Additionally, Engaged Detroit’s coaches encourage parents to incorporate their child’s individual interests into homeschooling, according to Bradley.
“Our coaches literally talk to families about, hey, your child’s really inclined to music. If you’re noticing this about your child, how do you incorporate music and math and make it a love for math? How do you find the little things in your daily life to incorporate it in learning, understanding that a classroom should not just be science, math, English, history – it should be exploring life skills?”
Parents who overcome the public-school mindset begin to realize they have many alternatives, Bradley argues.
“You can find co-ops in your community. You can find libraries. Local churches have homeschooling groups. There are unique schools, like the aviator school in Ann Arbor.
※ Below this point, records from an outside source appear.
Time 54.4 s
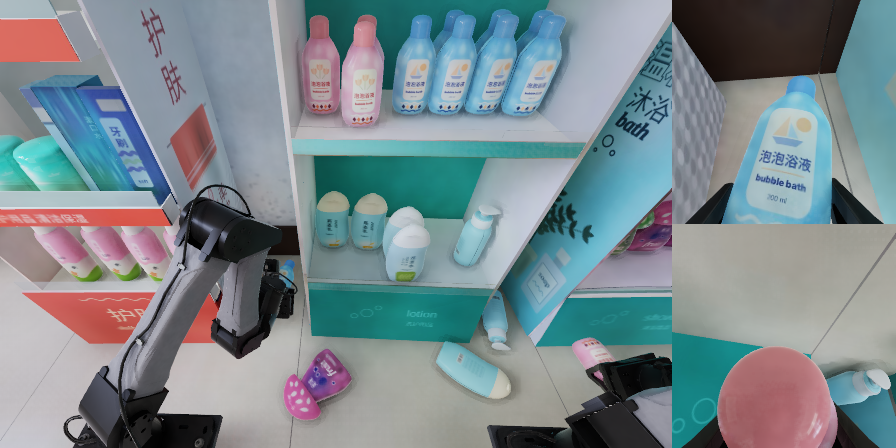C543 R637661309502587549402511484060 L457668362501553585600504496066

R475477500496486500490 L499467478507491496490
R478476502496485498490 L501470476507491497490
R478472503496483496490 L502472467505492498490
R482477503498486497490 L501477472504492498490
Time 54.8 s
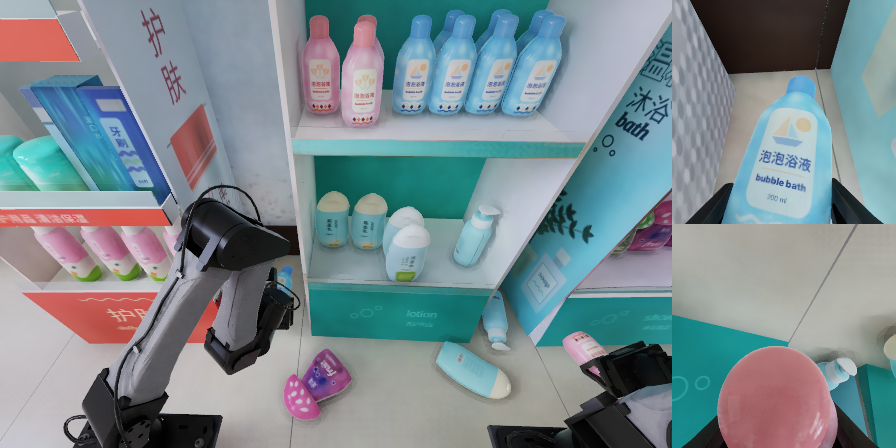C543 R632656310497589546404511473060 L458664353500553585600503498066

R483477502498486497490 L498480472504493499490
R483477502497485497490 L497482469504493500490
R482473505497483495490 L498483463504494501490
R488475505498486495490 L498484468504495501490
If homeschooling is not your niche, then there are other spaces.”
‘Parents are the first educator no matter what’
Even after schools reopened from the pandemic, homeschooling continued to rise nationwide – a trend Bradley believes will persist as more families discover it.
“Parents are the first educator no matter what – no matter whether they choose homeschooling or not,” she says, adding policymakers need to respect their input into educational matters.
“We’ve seen that happen during the pandemic where a lot of schools were saying, especially in Detroit, ‘Oh, let’s feed children, let’s get them food.’ … But there was no education happening, and parents were saying, ‘Look, I can feed my child. I need you to jump on a class with my child and make sure my child is actually learning.’”
By taking back responsibility for their children’s education, parents help “raise the bar” for public schools to recognize and address current systemic failures, Bradley argues.
“Leave any school that is not educating your child,” she warns. “I strongly believe in that. I stand beside it, and that’s the only way that our children are going to thrive is if we leave spaces that are doing harm to our children.”